I love original ideas, if they are intelligent and useful. They have a unique power in the world to make things happen.
Not long ago, I ran across an intriguing idea while reading a volume entitled The Future Does Not Compute: Transcending the Machines in Our Midst, by Stephen L. Talbott. The book covers a lot of ground and my purpose isn't to review it. But in Chapter 14 the author tells about a remarkable man named Seymour Papert, computer scientist, teacher and writer who had a great interest in how children learn. He believed a child should start with a subject of interest and then follow wherever it led, rather than being confined to rigid subject-matter classifications. (My apologies to Papert for this thumbnail explanation.)
Under the subhead 'The Unity of Knowledge,' Talbott says: "The pursuit of a single interest, if allowed to ramify naturally, can lead to all knowledge. Papert cites his own adult experience with the study of flowers, which led him to Latin, folk-medicine, geography, history, art, the Renaissance, and, of course, botany."Now, there is a powerful idea: The pursuit of a single interest can lead to all knowledge.
Reading about this idea brought up the memory of how I had mastered English: simply by learning how to use commas. One summer, decades ago, after my freshman year at college, I settled down with the McMillan Handbook of English to master commas—that was all.
I had done some decent writing that first year, earning a “B” and an “A” in the two semesters of English, but I stumbled over commas. I really didn’t know how to use them. Since I wanted to be a writer, I knew I had to learn. And I did.
In studying the handbook section on commas, I came to understand why certain clauses, phrases and words were set off by commas, and why others weren’t. In learning how to use commas, I mastered a much bigger subject: language itself. Of course I didn’t exhaust an inexhaustible subject, which English is.
But from a practical standpoint, I saw for the first time how the language was put together, how it worked. There were all those introductory phrases and nonrestrictive clauses and parenthetical elements, and I had to understand them because their flow was largely controlled by commas.
As I studied the "rules" of using commas, language opened itself to me and I could see its orderly inner workings.My study had unity. It was confined to commas—and I did learn how to use them—yet I learned so much more by necessity. Suppose I had settled down that summer to “learn English.” I wouldn’t have known where to begin—the subject is too vast—and I probably would have lost interest and learned little. I succeeded through the unity of my effort.
Of course at the time I had no thought of unity and mastering English and all that. I just wanted to become skillful with commas. It was only those many years later, reading Talbott's book, that I gained an insight into what I had done without realizing it. (No credit to me, I was just groping along.) Of course, as the years went by, I never stopped learning new things about the magnificent English language.

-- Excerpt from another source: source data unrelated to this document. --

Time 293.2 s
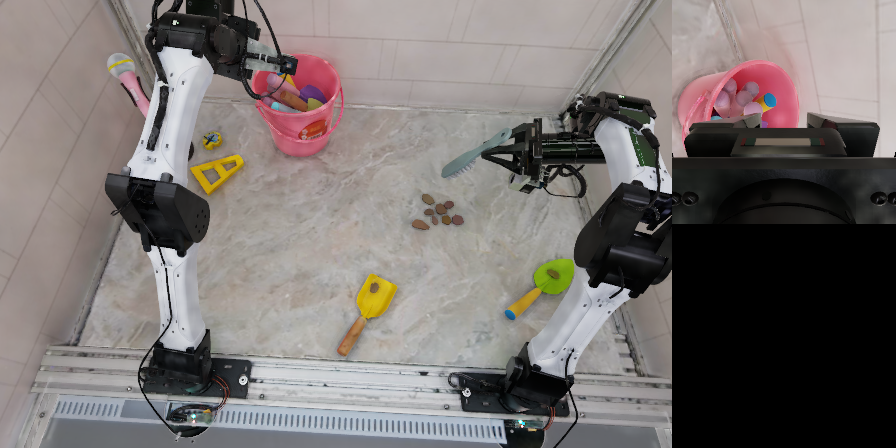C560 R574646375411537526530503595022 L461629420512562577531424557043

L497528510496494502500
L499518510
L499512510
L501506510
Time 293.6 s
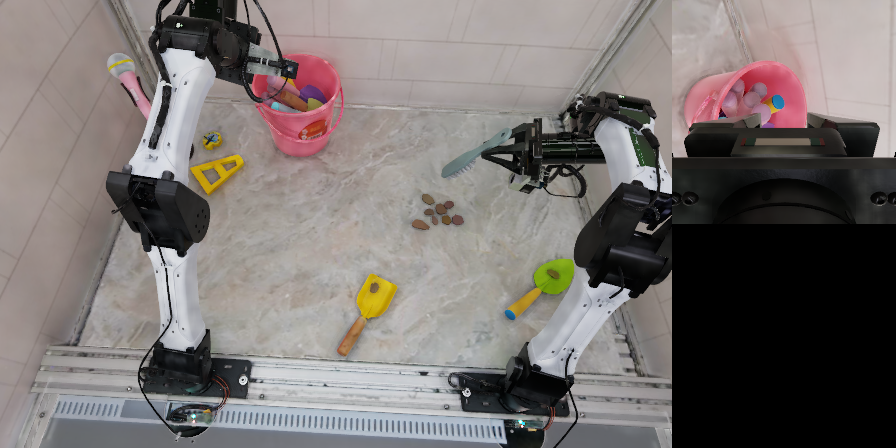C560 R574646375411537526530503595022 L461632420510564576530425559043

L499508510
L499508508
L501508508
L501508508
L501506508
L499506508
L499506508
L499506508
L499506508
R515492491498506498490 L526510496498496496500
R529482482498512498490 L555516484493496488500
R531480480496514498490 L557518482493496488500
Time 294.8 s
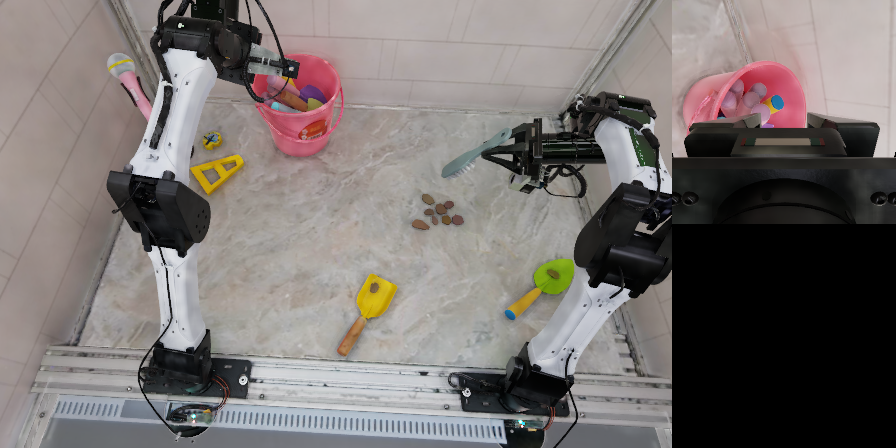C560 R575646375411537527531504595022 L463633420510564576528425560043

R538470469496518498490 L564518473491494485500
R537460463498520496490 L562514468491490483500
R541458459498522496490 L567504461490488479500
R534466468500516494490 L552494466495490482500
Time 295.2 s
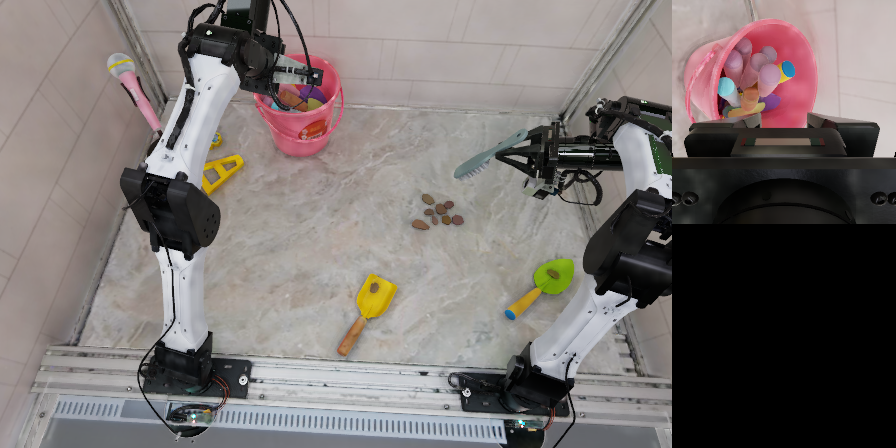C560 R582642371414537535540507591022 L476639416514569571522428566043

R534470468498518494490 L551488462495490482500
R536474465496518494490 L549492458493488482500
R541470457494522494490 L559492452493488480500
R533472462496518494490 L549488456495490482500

But think of it: The study of one subject can lead to all knowledge. My study of commas, of course, didn’t lead to all knowledge, but it did result in an understanding of an immense subject—a completely unexpected (and unsought) outcome. So, based on my experience with commas, perhaps we can say:
The mastery of a small but essential part of a big subject can result in gaining insight into the whole subject.
If this is true, what an economy of effort it makes available to us. And I think it could be applied to almost any field of study.